Imagine you have a sheet of paper to throw away. Do you crumple it up before tossing it out or just put it in as it is? (Ideally you would recycle it, but we’ll exclude that option from this particular thought experiment.) Does your answer change depending on your proximity to the wastebasket? What about the size of the piece of paper? Or the amount of trash already in the container? So many things to consider!

I understand crumpling a piece of paper in frustration, but it seems many people automatically crumple, despite the extra effort involved. Perhaps they do it to reinforce the “trash-ness” of the paper—their mental archetype of a discarded piece of paper is necessarily a crumpled ball. Or perhaps crunching the paper into a ball allows them to turn the act of throwing it away into a miniature game, but this reason loses validity if the person is sitting next to the trashcan.

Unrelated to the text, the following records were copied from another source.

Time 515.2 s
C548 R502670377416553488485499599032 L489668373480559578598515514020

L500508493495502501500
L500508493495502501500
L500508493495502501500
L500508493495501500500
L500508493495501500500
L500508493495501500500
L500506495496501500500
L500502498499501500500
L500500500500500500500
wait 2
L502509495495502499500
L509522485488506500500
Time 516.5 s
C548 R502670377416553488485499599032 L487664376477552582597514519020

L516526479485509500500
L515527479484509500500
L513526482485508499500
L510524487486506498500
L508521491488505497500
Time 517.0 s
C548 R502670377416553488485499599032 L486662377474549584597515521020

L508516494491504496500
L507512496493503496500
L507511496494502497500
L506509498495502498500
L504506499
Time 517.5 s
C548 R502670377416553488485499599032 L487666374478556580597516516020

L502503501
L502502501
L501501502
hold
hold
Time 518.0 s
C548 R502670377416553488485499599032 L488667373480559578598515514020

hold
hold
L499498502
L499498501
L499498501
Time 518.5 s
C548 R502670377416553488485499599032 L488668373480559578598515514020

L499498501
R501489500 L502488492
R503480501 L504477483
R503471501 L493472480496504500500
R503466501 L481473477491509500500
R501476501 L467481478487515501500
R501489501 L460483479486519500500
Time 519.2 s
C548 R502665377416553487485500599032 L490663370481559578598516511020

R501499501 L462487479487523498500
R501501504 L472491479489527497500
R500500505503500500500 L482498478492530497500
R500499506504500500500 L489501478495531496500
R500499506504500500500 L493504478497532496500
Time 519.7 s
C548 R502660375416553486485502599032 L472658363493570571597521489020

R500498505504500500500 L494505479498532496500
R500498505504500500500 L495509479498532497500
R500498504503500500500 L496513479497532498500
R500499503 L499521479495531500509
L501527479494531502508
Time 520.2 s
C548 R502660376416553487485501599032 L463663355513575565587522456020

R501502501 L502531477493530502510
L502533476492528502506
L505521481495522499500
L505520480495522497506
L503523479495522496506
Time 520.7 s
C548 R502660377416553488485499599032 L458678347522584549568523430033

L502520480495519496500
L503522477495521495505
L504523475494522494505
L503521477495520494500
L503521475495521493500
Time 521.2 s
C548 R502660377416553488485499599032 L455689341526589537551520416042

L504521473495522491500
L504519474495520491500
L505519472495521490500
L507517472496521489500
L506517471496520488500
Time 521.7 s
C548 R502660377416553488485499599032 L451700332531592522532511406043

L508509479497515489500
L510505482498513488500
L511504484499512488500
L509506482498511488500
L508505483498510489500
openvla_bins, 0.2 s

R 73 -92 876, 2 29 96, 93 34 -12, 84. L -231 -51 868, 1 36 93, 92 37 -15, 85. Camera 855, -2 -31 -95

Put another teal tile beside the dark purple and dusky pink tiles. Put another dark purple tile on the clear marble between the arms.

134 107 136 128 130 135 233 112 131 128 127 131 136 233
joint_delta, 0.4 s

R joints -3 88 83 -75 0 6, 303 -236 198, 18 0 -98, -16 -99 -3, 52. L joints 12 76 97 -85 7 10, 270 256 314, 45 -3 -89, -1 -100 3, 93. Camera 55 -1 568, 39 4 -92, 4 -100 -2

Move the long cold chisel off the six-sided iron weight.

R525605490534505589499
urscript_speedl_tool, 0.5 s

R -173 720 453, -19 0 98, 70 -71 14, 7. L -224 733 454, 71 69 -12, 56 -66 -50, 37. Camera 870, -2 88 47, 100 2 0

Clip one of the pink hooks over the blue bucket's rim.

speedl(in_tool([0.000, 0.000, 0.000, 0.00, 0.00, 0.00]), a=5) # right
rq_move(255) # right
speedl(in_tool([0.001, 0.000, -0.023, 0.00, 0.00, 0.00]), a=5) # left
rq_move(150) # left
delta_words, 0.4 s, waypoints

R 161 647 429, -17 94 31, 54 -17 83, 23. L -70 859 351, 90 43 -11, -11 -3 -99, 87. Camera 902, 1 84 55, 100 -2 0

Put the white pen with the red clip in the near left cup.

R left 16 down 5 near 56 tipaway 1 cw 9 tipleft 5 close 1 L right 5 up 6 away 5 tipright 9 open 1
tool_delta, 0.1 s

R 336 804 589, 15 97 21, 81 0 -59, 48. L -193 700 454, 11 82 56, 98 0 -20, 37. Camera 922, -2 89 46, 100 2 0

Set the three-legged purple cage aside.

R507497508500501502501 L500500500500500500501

Conversely, it seems when most people discard empty food containers, such as plastic bottles and cardboard boxes, they neglect to compact them. This means a trashcan accumulates trash much faster than it would if the containers were compressed. The effort required to flatten a cardboard box or compress a plastic bottle is minimal and saves a surprising amount of space. Admittedly, the satisfaction gleaned from squashing these objects is inferior to crumpling a sheet of paper, which turns into an aesthetically pleasing and aerodynamic ball.

Compress containers, and you’ll be amazed at how much less frequently you will have to take out the trash. Or do one better and just recycle. Paper. Plastic. Glass. Even cardboard. Pretty soon all your trash for the week will fit in one plastic grocery bag. Which you shouldn’t use, because they’re bad for the environment. So stop crumpling.